The app has a crowdsourced, community component as well. You can share your favorite routes with your friends and other uses and discover new rides.
Hammerhead closed its crowdfunding campaign today on Dragon Innovation, a company that helps new hardware companies raise money, optimize their go-to market strategies, and provides support with manufacturing and shipping.
The company raised $183,738 of a $145,000 goal. 1,999 orders came from 35 countries across 6 continents.
Morgan was inspired to build Hammerhead back in 2006 while on a cross country bike trip for Habitat for Humanity. Bikers would tape maps to their handlebars or consult their phones while biking, which are unreliable and dangerous navigation methods.
Two of his classmates died on the trip, and Morgan thought their lives could have been spared if there was a safer way to find safe bike routes.
Hammerhead aims to make biking safer, but also more fun to encourage people to bike more. Like fitness apps Strava and MapMyRide, it incorporates a competitive element so people can compete against their other users and get real time feedback on how they are doing.
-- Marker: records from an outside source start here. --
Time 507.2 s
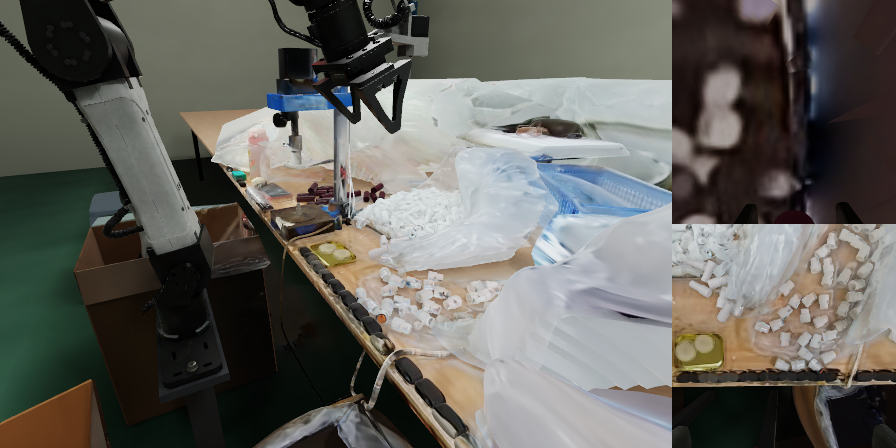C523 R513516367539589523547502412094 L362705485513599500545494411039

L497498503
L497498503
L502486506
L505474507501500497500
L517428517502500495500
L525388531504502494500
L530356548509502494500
It also also working with major bike share companies Bixi and B-Cycle (which offer public bikes for New York City, San Francisco and Boston) to use the technology as well. Customers can keep track of how much time they have left in their session and navigate to the next rental docking station.
There is quite a lot of activity happening around “bike innovation” right now. Cities around the world are implementing public bike share programs, and biking is seen as way to cut down on traffic congestion and pollution.
The hardware revolution and crowdfunding platforms, like Dragon Innovation and Kickstarter, have also helped support entrepreneurs interested in building bike tech. We’ve seen smart wheels, devices that charge your cellphone as you cycle, and theft protection systems, to name a few.
Hammerhead costs $75. The company is based in New York City.